The results of the independent model regressions reported in Tables 6–15 give support to the argument that the effects of changes in taxes on macroeconomic variables differ significantly across countries. Note that in each of these regressions, the slope coefficients are statistically different from zero only when the sign of the coefficient is as predicted by theory—except in the cases of Italy in Table 6 and Japan in Table 15. Thus, effective average tax rates produce statistically significant co-movements with savings, hours worked, and unemployment that are consistent with basic theoretical principles. Moreover, in some countries the tax rates alone are sufficient to explain a large fraction of the observed movements in savings, hours worked, and unemployment. This is particularly the case of the capital income tax rate as an explanatory variable of savings in France, Germany, and Italy, and the labor income tax as an explanatory variable of unemployment in the United Kingdom and the United States, and the sum of the labor and consumption taxes as an explanatory variable of hours worked in the United States.
The results of the independent regressions for the United States are of particular interest in view of the current discussion on the possibility of increasing tax rates on consumption or labor income in order to reduce the fiscal deficit. The international comparison of tax rates discussed earlier in this section indicated that consumption and labor taxes are significantly lower in the United States than in the rest of the large industrial countries (except Japan), so that potential tax increases would tend to harmonize the U.S. tax rates with those of other countries. The econometric analysis provides insight into some of the implications that would follow from these tax increases. In particular, we find that an increase of 1 percentage point in the labor income tax may result in an increase in the unemployment rate of about ⅓ of 1 percentage point (see Table 9), and that an increase of 1 percentage point in either consumption or labor income taxes may induce a reduction in the index of hours worked of between ½ to 1½ points (see Tables 10 and 15). All the coefficient estimates that link the tax rates to unemployment and hours worked in the United States are statistically significant, the explanatory power of the regressions ranges from 53 percent to 83 percent, and the Durbin-Watson statistics reject the hypothesis of first-order serial autocorrelation of the residuals when the time trend is included. It must be noted, however, that these results are not an indication of the welfare effects of the tax increases examined, but merely a rough estimate of their partial effects on some of the elements that affect the behavior of labor markets.

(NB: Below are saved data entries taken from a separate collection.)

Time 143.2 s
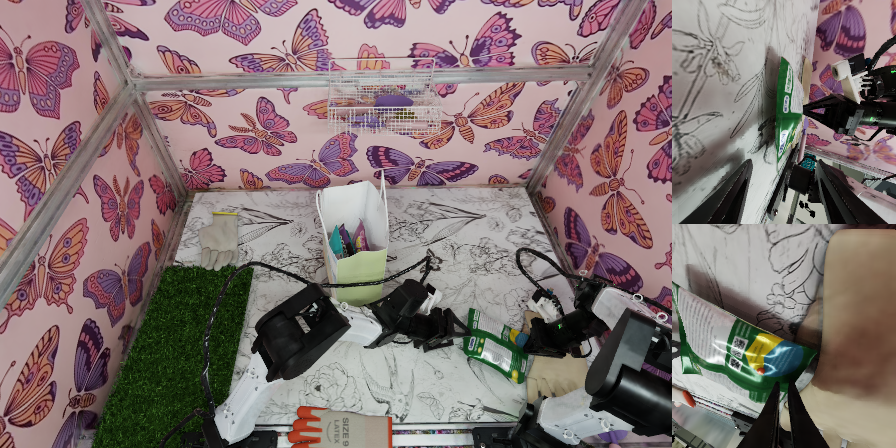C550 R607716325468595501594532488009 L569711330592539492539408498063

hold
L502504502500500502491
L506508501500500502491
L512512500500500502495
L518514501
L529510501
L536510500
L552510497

The clear relationship between the tax rates and savings, hours worked, and unemployment, and the fact that the relationship seems stronger at lower frequencies is clearly illustrated in Charts 6–8 for the case of Germany. Chart 6 shows how, over the period 1965–88, the savings and investment rates in Germany fell in conjunction with an increase in the capital income tax rate. On a yearly basis, however, there are episodes during which the capital income tax increased and savings also increased. Chart 7 illustrates a similar point for the rate of unemployment and the labor income tax and Chart 8 for the index of hours worked and the sum of the labor and consumption tax rates.
Germany: Savings, Investment, and Capital Income Tax
(In percent)
Unemployment and Labor Income Tax
(In percent)
To conclude, Table 17 reports some of the cyclical properties of tax revenues based on Hodrick-Prescott filtered data. We observe that the revenue of all three taxes is more variable than output in each country, and that capital income tax revenue tends to fluctuate more than the revenue from labor income tax and the consumption tax. Revenues are generally procyclical and uncorrelated, or weakly negatively correlated, with net exports. These results suggest that, while our measures of effective average tax rates may be affected by cyclical noise, as explained before, the fact that tax revenues and tax bases tend to move together over the business cycle contributes to minimize that noise.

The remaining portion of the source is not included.